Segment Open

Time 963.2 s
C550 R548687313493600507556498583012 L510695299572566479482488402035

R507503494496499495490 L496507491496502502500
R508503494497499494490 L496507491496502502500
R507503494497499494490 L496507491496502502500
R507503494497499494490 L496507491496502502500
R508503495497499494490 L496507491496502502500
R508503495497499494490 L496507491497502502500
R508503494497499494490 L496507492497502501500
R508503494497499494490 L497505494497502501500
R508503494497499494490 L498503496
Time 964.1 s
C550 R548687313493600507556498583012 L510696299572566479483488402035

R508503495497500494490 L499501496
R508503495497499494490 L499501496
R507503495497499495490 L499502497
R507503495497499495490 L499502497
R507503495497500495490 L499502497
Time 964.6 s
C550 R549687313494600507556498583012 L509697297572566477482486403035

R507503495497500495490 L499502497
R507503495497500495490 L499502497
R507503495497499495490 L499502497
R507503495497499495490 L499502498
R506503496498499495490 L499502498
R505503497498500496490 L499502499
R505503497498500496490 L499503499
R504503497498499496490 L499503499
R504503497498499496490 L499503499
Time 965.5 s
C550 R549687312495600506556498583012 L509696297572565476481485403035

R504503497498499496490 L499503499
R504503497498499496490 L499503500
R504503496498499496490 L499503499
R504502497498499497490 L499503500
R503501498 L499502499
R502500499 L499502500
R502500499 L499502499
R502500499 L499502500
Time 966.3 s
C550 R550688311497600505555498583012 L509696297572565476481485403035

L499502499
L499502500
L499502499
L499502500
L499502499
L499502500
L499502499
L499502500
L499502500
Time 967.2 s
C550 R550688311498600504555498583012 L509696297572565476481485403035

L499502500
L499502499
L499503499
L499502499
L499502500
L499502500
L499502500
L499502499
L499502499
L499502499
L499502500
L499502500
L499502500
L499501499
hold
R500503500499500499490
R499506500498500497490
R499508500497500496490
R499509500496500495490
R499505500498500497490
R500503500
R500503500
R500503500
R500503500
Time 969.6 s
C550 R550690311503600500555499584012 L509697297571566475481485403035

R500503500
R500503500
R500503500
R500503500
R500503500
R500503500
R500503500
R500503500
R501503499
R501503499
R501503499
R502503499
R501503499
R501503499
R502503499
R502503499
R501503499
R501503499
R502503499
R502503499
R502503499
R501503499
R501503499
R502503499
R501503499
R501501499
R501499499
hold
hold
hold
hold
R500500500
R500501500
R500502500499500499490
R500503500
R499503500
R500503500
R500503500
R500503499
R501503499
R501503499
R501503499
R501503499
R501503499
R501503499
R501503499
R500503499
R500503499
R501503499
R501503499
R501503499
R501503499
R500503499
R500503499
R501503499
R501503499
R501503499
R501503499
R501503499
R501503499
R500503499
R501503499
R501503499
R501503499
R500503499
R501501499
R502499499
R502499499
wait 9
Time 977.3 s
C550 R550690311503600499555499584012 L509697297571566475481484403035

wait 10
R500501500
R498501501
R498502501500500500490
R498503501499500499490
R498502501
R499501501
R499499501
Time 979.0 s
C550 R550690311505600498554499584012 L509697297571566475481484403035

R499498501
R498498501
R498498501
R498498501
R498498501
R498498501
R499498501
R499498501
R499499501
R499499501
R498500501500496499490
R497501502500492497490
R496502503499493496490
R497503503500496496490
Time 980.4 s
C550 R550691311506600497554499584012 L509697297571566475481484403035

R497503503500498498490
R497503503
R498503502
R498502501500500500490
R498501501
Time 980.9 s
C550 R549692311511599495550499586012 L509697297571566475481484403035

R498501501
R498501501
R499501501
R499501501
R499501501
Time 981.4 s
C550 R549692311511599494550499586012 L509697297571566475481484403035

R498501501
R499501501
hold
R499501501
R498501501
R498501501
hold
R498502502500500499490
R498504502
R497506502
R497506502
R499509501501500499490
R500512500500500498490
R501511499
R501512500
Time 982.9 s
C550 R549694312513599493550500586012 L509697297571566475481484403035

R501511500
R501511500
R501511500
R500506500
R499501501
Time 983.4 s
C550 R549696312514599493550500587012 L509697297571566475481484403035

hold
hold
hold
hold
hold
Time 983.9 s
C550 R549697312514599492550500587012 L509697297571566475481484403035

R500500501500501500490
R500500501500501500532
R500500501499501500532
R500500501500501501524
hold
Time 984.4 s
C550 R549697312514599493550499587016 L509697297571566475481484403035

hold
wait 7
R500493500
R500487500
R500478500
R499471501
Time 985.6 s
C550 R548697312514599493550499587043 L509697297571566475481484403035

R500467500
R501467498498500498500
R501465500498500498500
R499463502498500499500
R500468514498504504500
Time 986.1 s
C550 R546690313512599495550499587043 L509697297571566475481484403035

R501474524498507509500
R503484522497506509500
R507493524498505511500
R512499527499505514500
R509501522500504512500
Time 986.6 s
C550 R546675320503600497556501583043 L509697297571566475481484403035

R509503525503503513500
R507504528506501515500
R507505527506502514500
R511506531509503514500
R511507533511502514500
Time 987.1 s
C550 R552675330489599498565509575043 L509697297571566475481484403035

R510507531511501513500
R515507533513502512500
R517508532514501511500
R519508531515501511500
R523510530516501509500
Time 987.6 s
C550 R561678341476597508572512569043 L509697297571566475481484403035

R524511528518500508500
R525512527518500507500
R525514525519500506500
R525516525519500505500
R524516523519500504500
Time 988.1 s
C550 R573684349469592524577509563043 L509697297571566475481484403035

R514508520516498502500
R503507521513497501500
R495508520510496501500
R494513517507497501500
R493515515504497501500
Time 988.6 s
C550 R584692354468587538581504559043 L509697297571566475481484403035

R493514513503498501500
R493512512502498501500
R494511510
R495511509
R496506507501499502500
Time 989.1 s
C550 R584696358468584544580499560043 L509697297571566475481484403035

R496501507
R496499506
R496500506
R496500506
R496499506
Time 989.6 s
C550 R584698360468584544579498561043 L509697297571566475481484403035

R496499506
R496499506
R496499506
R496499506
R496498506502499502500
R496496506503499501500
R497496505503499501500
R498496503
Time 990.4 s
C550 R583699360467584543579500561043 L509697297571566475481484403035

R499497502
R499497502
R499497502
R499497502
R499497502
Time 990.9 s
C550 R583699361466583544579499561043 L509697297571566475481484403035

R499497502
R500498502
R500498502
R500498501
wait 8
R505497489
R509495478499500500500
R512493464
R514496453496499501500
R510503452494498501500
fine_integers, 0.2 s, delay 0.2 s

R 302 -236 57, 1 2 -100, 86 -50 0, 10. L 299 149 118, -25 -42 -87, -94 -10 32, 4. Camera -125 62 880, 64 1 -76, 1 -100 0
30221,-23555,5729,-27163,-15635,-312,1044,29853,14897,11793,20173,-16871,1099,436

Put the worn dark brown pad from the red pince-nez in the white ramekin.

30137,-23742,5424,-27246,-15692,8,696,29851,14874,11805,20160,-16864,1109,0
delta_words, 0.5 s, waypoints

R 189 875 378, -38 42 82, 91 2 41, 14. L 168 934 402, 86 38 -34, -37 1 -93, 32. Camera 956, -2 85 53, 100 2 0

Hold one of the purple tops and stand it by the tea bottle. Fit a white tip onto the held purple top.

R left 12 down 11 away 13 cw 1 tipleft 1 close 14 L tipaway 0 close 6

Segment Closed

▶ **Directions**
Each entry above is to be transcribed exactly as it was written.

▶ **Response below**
Time 963.2 s
C550 R548687313493600507556498583012 L510695299572566479482488402035

R507503494496499495490 L496507491496502502500
R508503494497499494490 L496507491496502502500
R507503494497499494490 L496507491496502502500
R507503494497499494490 L496507491496502502500
R508503495497499494490 L496507491496502502500
R508503495497499494490 L496507491497502502500
R508503494497499494490 L496507492497502501500
R508503494497499494490 L497505494497502501500
R508503494497499494490 L498503496
Time 964.1 s
C550 R548687313493600507556498583012 L510696299572566479483488402035

R508503495497500494490 L499501496
R508503495497499494490 L499501496
R507503495497499495490 L499502497
R507503495497499495490 L499502497
R507503495497500495490 L499502497
Time 964.6 s
C550 R549687313494600507556498583012 L509697297572566477482486403035

R507503495497500495490 L499502497
R507503495497500495490 L499502497
R507503495497499495490 L499502497
R507503495497499495490 L499502498
R506503496498499495490 L499502498
R505503497498500496490 L499502499
R505503497498500496490 L499503499
R504503497498499496490 L499503499
R504503497498499496490 L499503499
Time 965.5 s
C550 R549687312495600506556498583012 L509696297572565476481485403035

R504503497498499496490 L499503499
R504503497498499496490 L499503500
R504503496498499496490 L499503499
R504502497498499497490 L499503500
R503501498 L499502499
R502500499 L499502500
R502500499 L499502499
R502500499 L499502500
Time 966.3 s
C550 R550688311497600505555498583012 L509696297572565476481485403035

L499502499
L499502500
L499502499
L499502500
L499502499
L499502500
L499502499
L499502500
L499502500
Time 967.2 s
C550 R550688311498600504555498583012 L509696297572565476481485403035

L499502500
L499502499
L499503499
L499502499
L499502500
L499502500
L499502500
L499502499
L499502499
L499502499
L499502500
L499502500
L499502500
L499501499
hold
R500503500499500499490
R499506500498500497490
R499508500497500496490
R499509500496500495490
R499505500498500497490
R500503500
R500503500
R500503500
R500503500
Time 969.6 s
C550 R550690311503600500555499584012 L509697297571566475481485403035

R500503500
R500503500
R500503500
R500503500
R500503500
R500503500
R500503500
R500503500
R501503499
R501503499
R501503499
R502503499
R501503499
R501503499
R502503499
R502503499
R501503499
R501503499
R502503499
R502503499
R502503499
R501503499
R501503499
R502503499
R501503499
R501501499
R501499499
hold
hold
hold
hold
R500500500
R500501500
R500502500499500499490
R500503500
R499503500
R500503500
R500503500
R500503499
R501503499
R501503499
R501503499
R501503499
R501503499
R501503499
R501503499
R500503499
R500503499
R501503499
R501503499
R501503499
R501503499
R500503499
R500503499
R501503499
R501503499
R501503499
R501503499
R501503499
R501503499
R500503499
R501503499
R501503499
R501503499
R500503499
R501501499
R502499499
R502499499
wait 9
Time 977.3 s
C550 R550690311503600499555499584012 L509697297571566475481484403035

wait 10
R500501500
R498501501
R498502501500500500490
R498503501499500499490
R498502501
R499501501
R499499501
Time 979.0 s
C550 R550690311505600498554499584012 L509697297571566475481484403035

R499498501
R498498501
R498498501
R498498501
R498498501
R498498501
R499498501
R499498501
R499499501
R499499501
R498500501500496499490
R497501502500492497490
R496502503499493496490
R497503503500496496490
Time 980.4 s
C550 R550691311506600497554499584012 L509697297571566475481484403035

R497503503500498498490
R497503503
R498503502
R498502501500500500490
R498501501
Time 980.9 s
C550 R549692311511599495550499586012 L509697297571566475481484403035

R498501501
R498501501
R499501501
R499501501
R499501501
Time 981.4 s
C550 R549692311511599494550499586012 L509697297571566475481484403035

R498501501
R499501501
hold
R499501501
R498501501
R498501501
hold
R498502502500500499490
R498504502
R497506502
R497506502
R499509501501500499490
R500512500500500498490
R501511499
R501512500
Time 982.9 s
C550 R549694312513599493550500586012 L509697297571566475481484403035

R501511500
R501511500
R501511500
R500506500
R499501501
Time 983.4 s
C550 R549696312514599493550500587012 L509697297571566475481484403035

hold
hold
hold
hold
hold
Time 983.9 s
C550 R549697312514599492550500587012 L509697297571566475481484403035

R500500501500501500490
R500500501500501500532
R500500501499501500532
R500500501500501501524
hold
Time 984.4 s
C550 R549697312514599493550499587016 L509697297571566475481484403035

hold
wait 7
R500493500
R500487500
R500478500
R499471501
Time 985.6 s
C550 R548697312514599493550499587043 L509697297571566475481484403035

R500467500
R501467498498500498500
R501465500498500498500
R499463502498500499500
R500468514498504504500
Time 986.1 s
C550 R546690313512599495550499587043 L509697297571566475481484403035

R501474524498507509500
R503484522497506509500
R507493524498505511500
R512499527499505514500
R509501522500504512500
Time 986.6 s
C550 R546675320503600497556501583043 L509697297571566475481484403035

R509503525503503513500
R507504528506501515500
R507505527506502514500
R511506531509503514500
R511507533511502514500
Time 987.1 s
C550 R552675330489599498565509575043 L509697297571566475481484403035

R510507531511501513500
R515507533513502512500
R517508532514501511500
R519508531515501511500
R523510530516501509500
Time 987.6 s
C550 R561678341476597508572512569043 L509697297571566475481484403035

R524511528518500508500
R525512527518500507500
R525514525519500506500
R525516525519500505500
R524516523519500504500
Time 988.1 s
C550 R573684349469592524577509563043 L509697297571566475481484403035

R514508520516498502500
R503507521513497501500
R495508520510496501500
R494513517507497501500
R493515515504497501500
Time 988.6 s
C550 R584692354468587538581504559043 L509697297571566475481484403035

R493514513503498501500
R493512512502498501500
R494511510
R495511509
R496506507501499502500
Time 989.1 s
C550 R584696358468584544580499560043 L509697297571566475481484403035

R496501507
R496499506
R496500506
R496500506
R496499506
Time 989.6 s
C550 R584698360468584544579498561043 L509697297571566475481484403035

R496499506
R496499506
R496499506
R496499506
R496498506502499502500
R496496506503499501500
R497496505503499501500
R498496503
Time 990.4 s
C550 R583699360467584543579500561043 L509697297571566475481484403035

R499497502
R499497502
R499497502
R499497502
R499497502
Time 990.9 s
C550 R583699361466583544579499561043 L509697297571566475481484403035

R499497502
R500498502
R500498502
R500498501
wait 8
R505497489
R509495478499500500500
R512493464
R514496453496499501500
R510503452494498501500
fine_integers, 0.2 s, delay 0.2 s

R 302 -236 57, 1 2 -100, 86 -50 0, 10. L 299 149 118, -25 -42 -87, -94 -10 32, 4. Camera -125 62 880, 64 1 -76, 1 -100 0
30221,-23555,5729,-27163,-15635,-312,1044,29853,14897,11793,20173,-16871,1099,436

Put the worn dark brown pad from the red pince-nez in the white ramekin.

30137,-23742,5424,-27246,-15692,8,696,29851,14874,11805,20160,-16864,1109,0
delta_words, 0.5 s, waypoints

R 189 875 378, -38 42 82, 91 2 41, 14. L 168 934 402, 86 38 -34, -37 1 -93, 32. Camera 956, -2 85 53, 100 2 0

Hold one of the purple tops and stand it by the tea bottle. Fit a white tip onto the held purple top.

R left 12 down 11 away 13 cw 1 tipleft 1 close 14 L tipaway 0 close 6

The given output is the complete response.